Buffet Froid – Bertrand Blier - 1979
Parce que non seulement notre cinéma peut nous faire hurler de rire, mais il est encore capable de le faire à coup de chef d'œuvres. À bien y regarder, l'impact et la constance de Blier sur le cinéma français devra être étudié de près dans les prochaines années tant il semble aujourd'hui le dernier survivant d'une génération qui n'avait pas à craindre censure et raboteurs de conscience car elle était encore assez droite dans ses bottes pour les ignorer et leur opposer un panache sans borne? En témoigne cette farce grinçante et absurde où un chômeur se voit précipité dans une suite d'assassinats déments. Goût de la réplique qui fait mouche, sens de l'image, curiosité des sens, c'est à une orgie de cinéma que nous convie Blier, qui emballe ici un spectaculaire hommage à son paternel, soutenu par un Depardieu au firmament de son talent. Que l'on produise encore des salmigondis de prime time après un tel achèvement filmique est peut-être un crève-cœur, mais au moins le cinéma français n'a-t-il rien à envier à aucun autre après une œuvre de ce calibre.

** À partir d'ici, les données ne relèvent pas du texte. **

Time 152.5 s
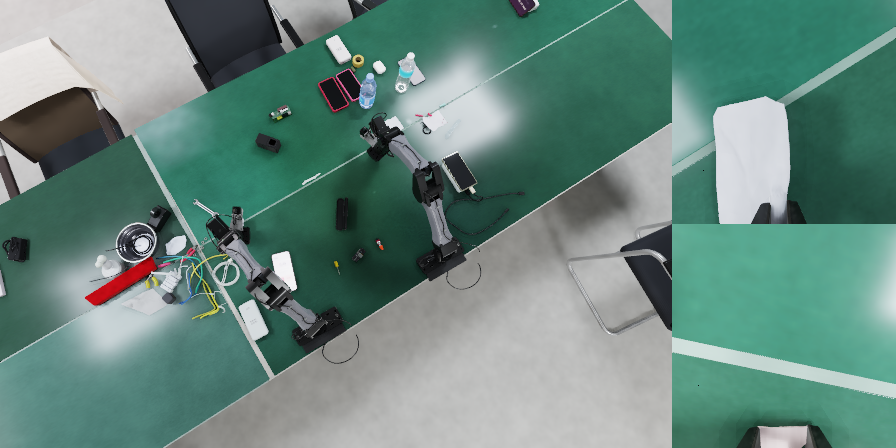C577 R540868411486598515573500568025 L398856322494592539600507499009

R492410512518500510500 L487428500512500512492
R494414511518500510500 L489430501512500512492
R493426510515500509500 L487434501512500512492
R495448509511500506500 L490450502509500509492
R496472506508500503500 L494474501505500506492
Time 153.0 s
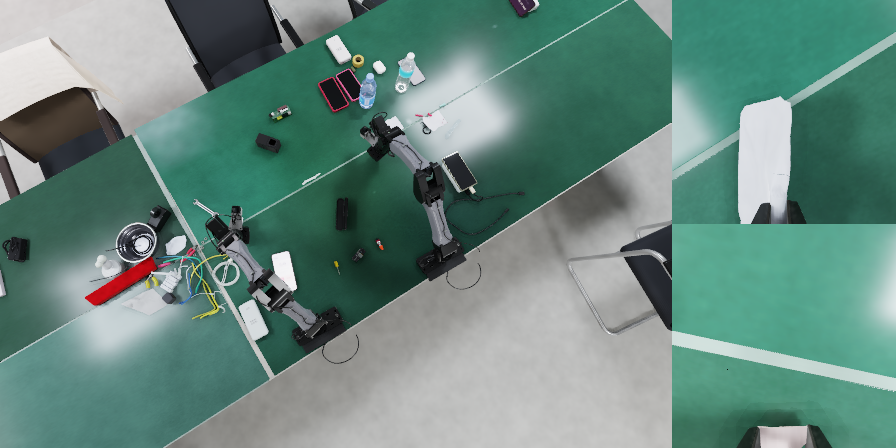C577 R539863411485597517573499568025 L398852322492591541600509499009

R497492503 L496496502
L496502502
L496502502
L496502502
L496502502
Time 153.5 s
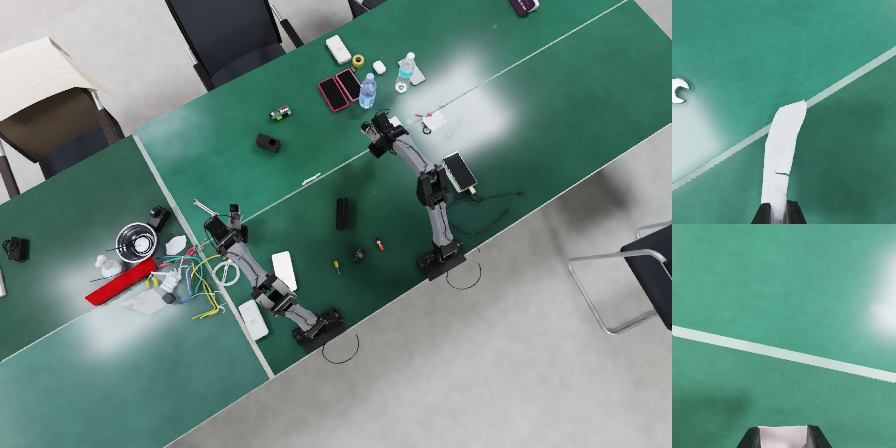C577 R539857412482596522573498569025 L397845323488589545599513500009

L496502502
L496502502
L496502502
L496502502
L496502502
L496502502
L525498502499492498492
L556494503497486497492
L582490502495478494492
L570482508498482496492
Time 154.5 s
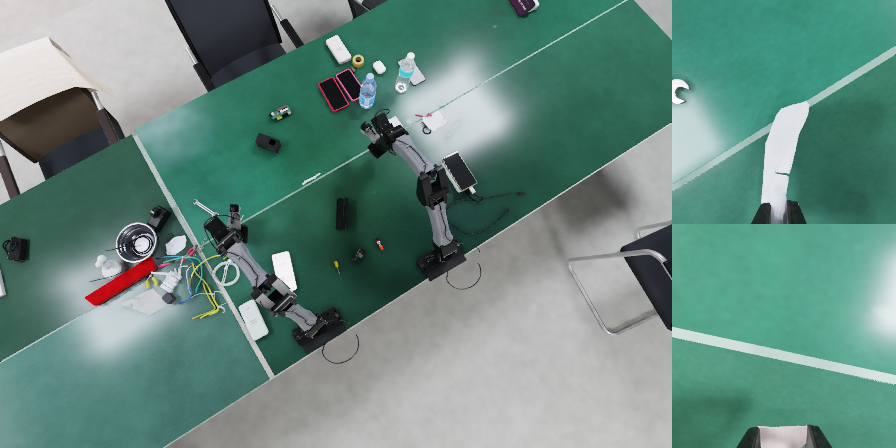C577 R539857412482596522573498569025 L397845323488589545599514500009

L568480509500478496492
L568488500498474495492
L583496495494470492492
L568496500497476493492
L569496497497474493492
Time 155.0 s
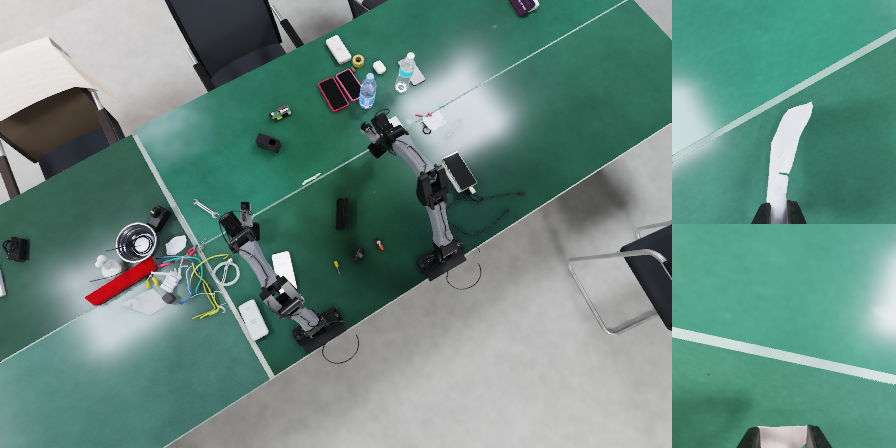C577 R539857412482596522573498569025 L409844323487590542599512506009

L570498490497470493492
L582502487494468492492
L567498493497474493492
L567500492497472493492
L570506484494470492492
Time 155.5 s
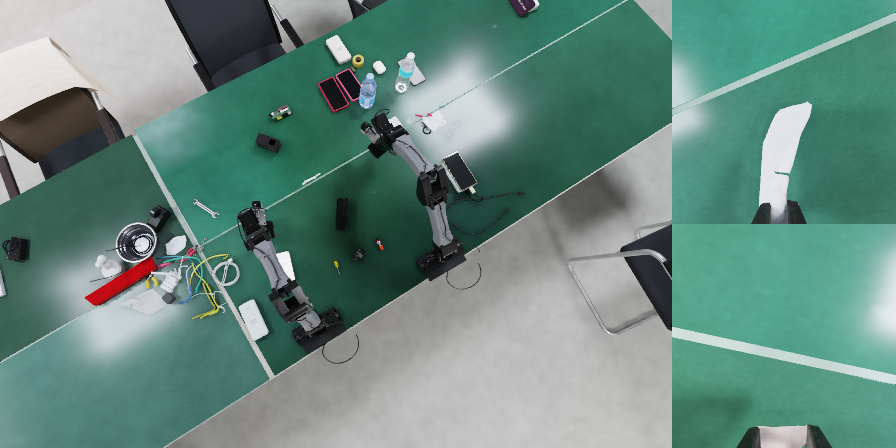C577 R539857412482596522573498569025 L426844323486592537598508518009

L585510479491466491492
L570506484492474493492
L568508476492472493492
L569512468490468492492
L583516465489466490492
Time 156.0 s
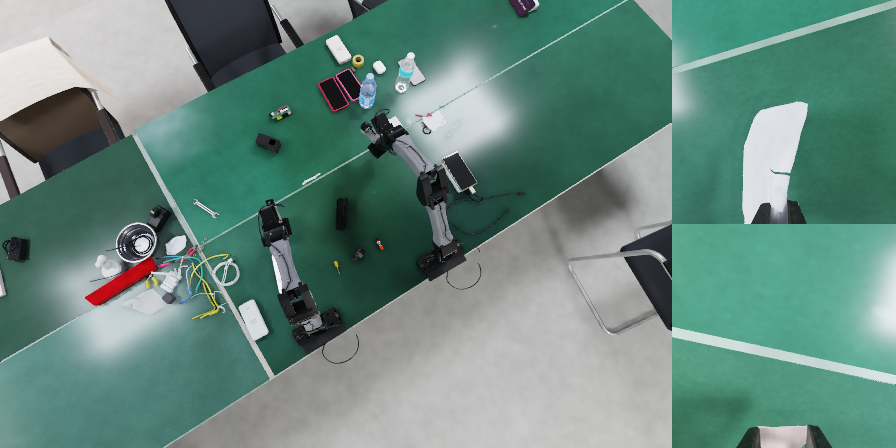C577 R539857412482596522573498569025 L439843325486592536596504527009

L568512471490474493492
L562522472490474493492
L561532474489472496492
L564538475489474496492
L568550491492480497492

La réplique : « Y aura pas de violonistes dans cette tour ! c'est une tour interdite aux musiciens ! C'est une tour sans gamme et sans arpège, on veut pas devenir dingue avec ton archet qui va grincer quatre heures par jour sur trente étages ! Ça me scie les nerfs moi le violon ! Je suis allergique. »
Panorama réjouissant quoique loin d'être exhaustif, cette petite collection de longs-métrages vient nous rappeler que la comédie française n'est pas condamnée à la médiocrité ni à la monotonie et qu'elle a su accueillir en son sein de dignes challengers aux pitreries anglo-saxonnes. Cette bouffée de nostalgie arrive à point nommé pour célébrer Jacky au royaume des filles, œuvre imparfaite et pas totalement aboutie, mais qui détonne au sein de notre paysage hexagonal, dans l'excellent sens du terme.